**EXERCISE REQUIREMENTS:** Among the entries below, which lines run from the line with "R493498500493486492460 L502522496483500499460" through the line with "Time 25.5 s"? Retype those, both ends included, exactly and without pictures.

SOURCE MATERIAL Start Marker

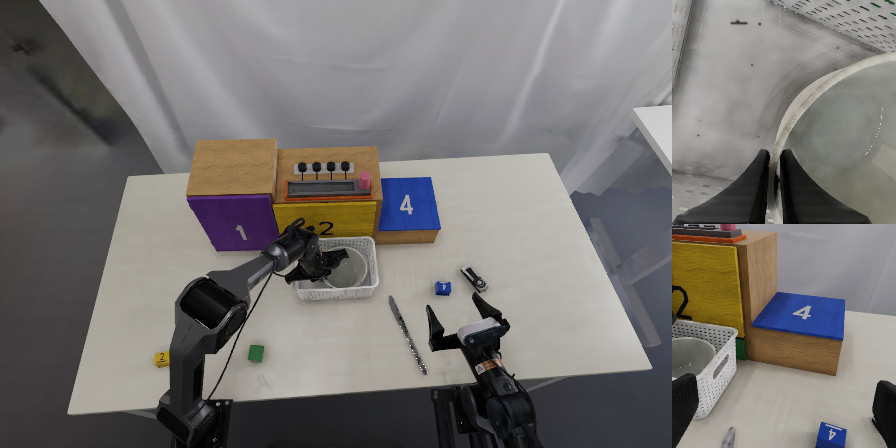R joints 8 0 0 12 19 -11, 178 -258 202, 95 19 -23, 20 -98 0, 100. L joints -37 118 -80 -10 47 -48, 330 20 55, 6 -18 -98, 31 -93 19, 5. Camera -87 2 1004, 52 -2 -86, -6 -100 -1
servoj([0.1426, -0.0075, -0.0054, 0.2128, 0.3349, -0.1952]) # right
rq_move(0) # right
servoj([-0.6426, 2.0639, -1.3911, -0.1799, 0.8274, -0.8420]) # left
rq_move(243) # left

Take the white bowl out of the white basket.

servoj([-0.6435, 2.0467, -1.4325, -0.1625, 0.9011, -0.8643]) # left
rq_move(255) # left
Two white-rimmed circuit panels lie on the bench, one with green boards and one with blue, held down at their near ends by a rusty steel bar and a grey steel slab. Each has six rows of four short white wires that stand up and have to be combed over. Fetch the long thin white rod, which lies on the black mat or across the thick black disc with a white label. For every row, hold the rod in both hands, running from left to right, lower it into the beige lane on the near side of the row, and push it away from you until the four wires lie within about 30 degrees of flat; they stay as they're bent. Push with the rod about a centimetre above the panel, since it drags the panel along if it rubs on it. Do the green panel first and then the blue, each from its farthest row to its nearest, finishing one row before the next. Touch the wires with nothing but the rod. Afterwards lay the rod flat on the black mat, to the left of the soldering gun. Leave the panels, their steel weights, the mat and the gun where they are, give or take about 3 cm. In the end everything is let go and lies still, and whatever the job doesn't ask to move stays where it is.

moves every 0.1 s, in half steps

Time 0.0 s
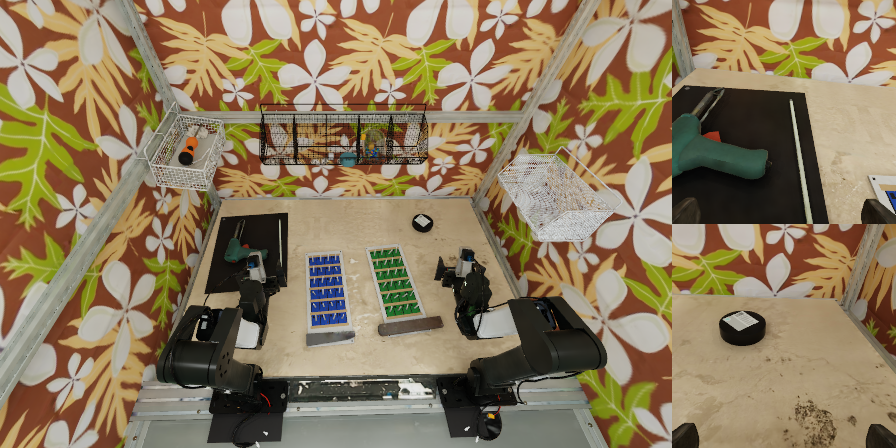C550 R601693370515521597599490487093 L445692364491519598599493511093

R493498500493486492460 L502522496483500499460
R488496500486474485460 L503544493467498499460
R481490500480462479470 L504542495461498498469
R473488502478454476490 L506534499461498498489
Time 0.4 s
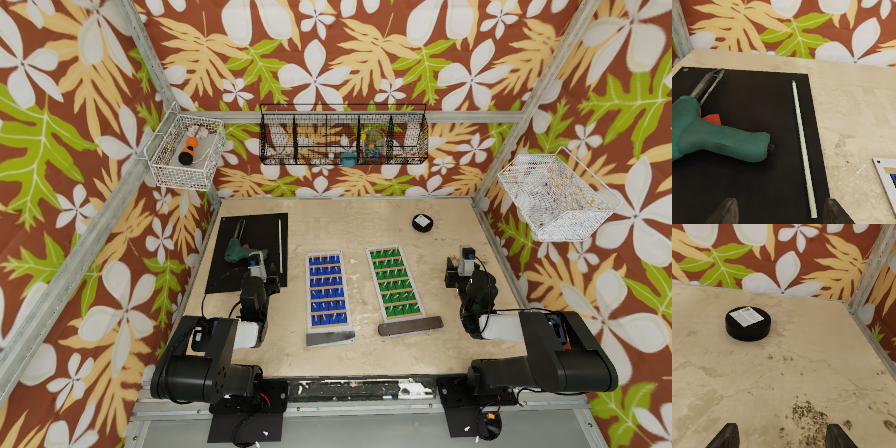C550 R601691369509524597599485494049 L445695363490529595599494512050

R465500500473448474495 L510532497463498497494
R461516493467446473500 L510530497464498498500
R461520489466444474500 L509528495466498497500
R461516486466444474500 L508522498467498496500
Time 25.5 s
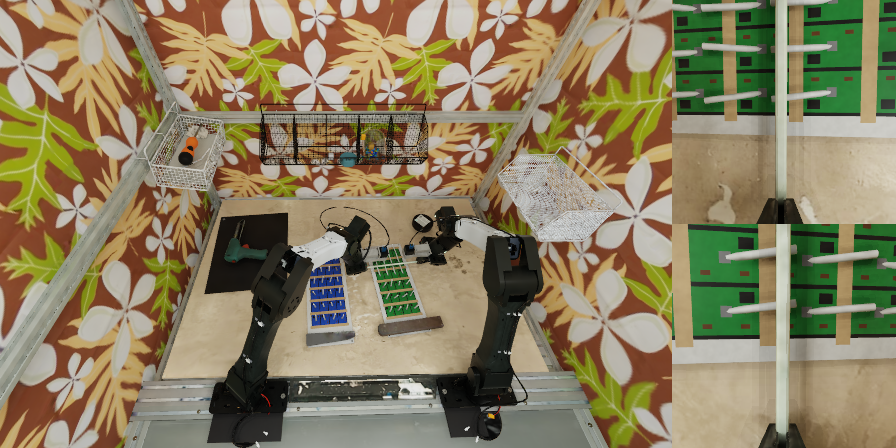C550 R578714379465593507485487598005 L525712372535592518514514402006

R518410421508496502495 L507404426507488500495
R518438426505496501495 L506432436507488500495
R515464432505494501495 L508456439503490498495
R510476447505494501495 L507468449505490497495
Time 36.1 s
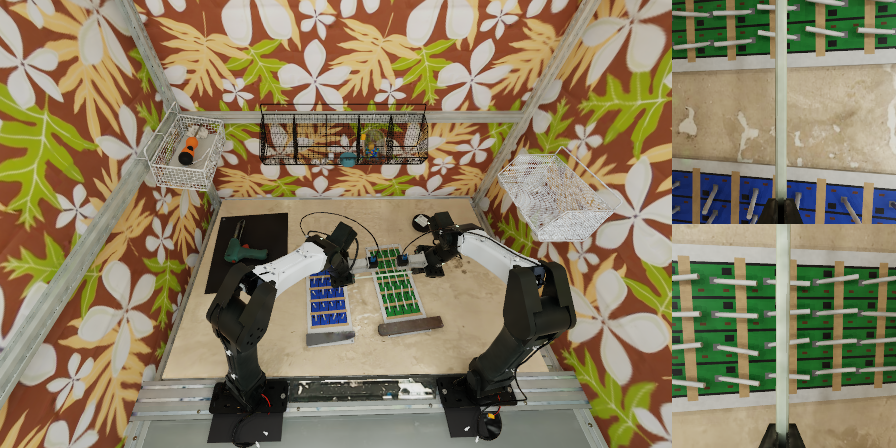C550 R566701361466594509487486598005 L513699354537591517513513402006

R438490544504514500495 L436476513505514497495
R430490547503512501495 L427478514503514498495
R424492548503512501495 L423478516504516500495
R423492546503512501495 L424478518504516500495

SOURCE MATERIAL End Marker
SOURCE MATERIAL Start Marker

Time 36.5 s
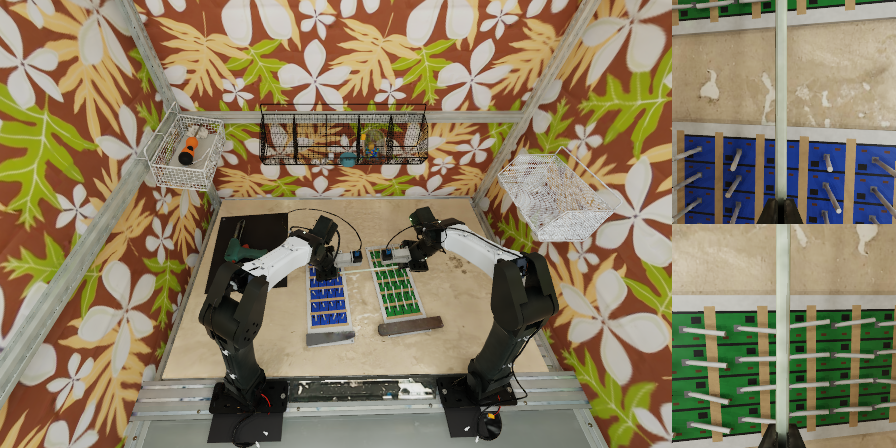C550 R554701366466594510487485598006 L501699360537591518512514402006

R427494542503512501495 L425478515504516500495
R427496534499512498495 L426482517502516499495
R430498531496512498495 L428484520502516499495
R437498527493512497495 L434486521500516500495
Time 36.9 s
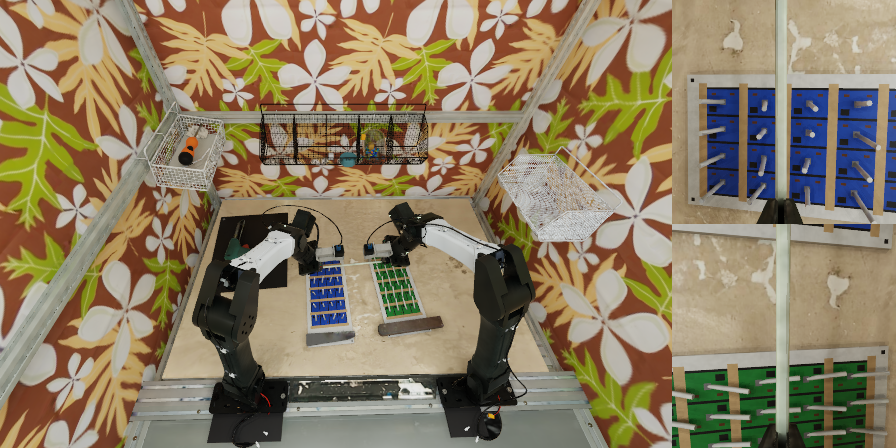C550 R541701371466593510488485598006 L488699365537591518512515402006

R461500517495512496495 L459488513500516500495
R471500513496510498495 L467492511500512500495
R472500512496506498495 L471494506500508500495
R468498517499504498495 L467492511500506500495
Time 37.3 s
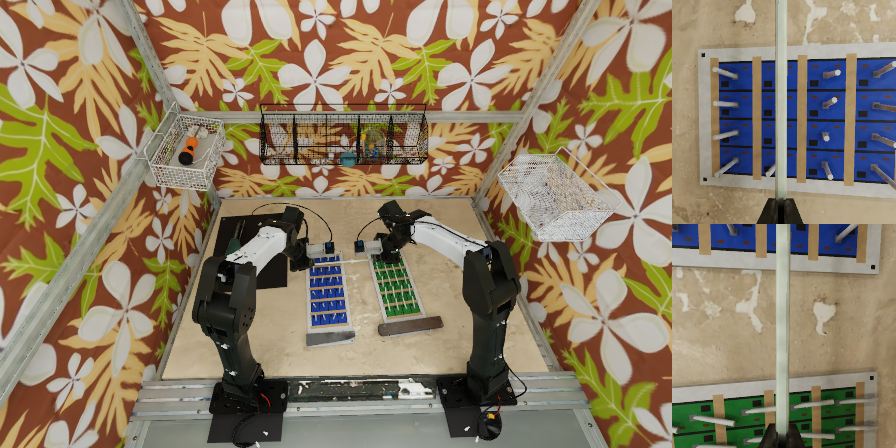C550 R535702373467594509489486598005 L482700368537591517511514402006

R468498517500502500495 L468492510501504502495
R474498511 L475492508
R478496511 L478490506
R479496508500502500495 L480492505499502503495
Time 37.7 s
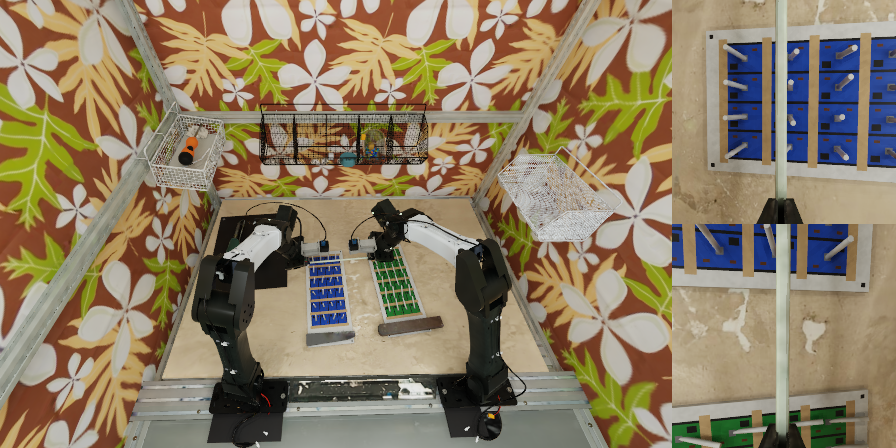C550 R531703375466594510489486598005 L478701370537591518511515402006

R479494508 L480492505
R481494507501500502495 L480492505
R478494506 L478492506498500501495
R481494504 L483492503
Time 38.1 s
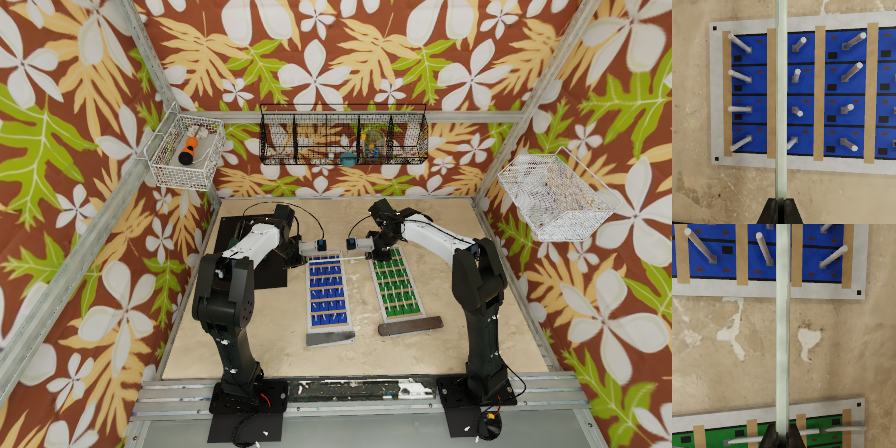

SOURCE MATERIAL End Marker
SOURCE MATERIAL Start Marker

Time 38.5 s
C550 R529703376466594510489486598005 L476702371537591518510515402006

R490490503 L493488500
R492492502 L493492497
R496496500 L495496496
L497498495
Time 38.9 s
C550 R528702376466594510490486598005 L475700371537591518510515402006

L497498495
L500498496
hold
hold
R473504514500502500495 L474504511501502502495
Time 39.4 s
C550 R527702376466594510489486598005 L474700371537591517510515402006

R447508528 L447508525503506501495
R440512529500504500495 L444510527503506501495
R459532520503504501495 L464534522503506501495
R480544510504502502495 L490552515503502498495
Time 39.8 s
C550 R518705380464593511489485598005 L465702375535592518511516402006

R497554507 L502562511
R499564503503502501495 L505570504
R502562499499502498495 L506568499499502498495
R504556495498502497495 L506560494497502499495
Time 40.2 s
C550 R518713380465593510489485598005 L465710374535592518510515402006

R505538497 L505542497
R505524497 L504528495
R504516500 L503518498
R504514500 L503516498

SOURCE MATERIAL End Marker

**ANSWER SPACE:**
R493498500493486492460 L502522496483500499460
R488496500486474485460 L503544493467498499460
R481490500480462479470 L504542495461498498469
R473488502478454476490 L506534499461498498489
Time 0.4 s
C550 R601691369509524597599485494049 L445695363490529595599494512050

R465500500473448474495 L510532497463498497494
R461516493467446473500 L510530497464498498500
R461520489466444474500 L509528495466498497500
R461516486466444474500 L508522498467498496500
Time 25.5 s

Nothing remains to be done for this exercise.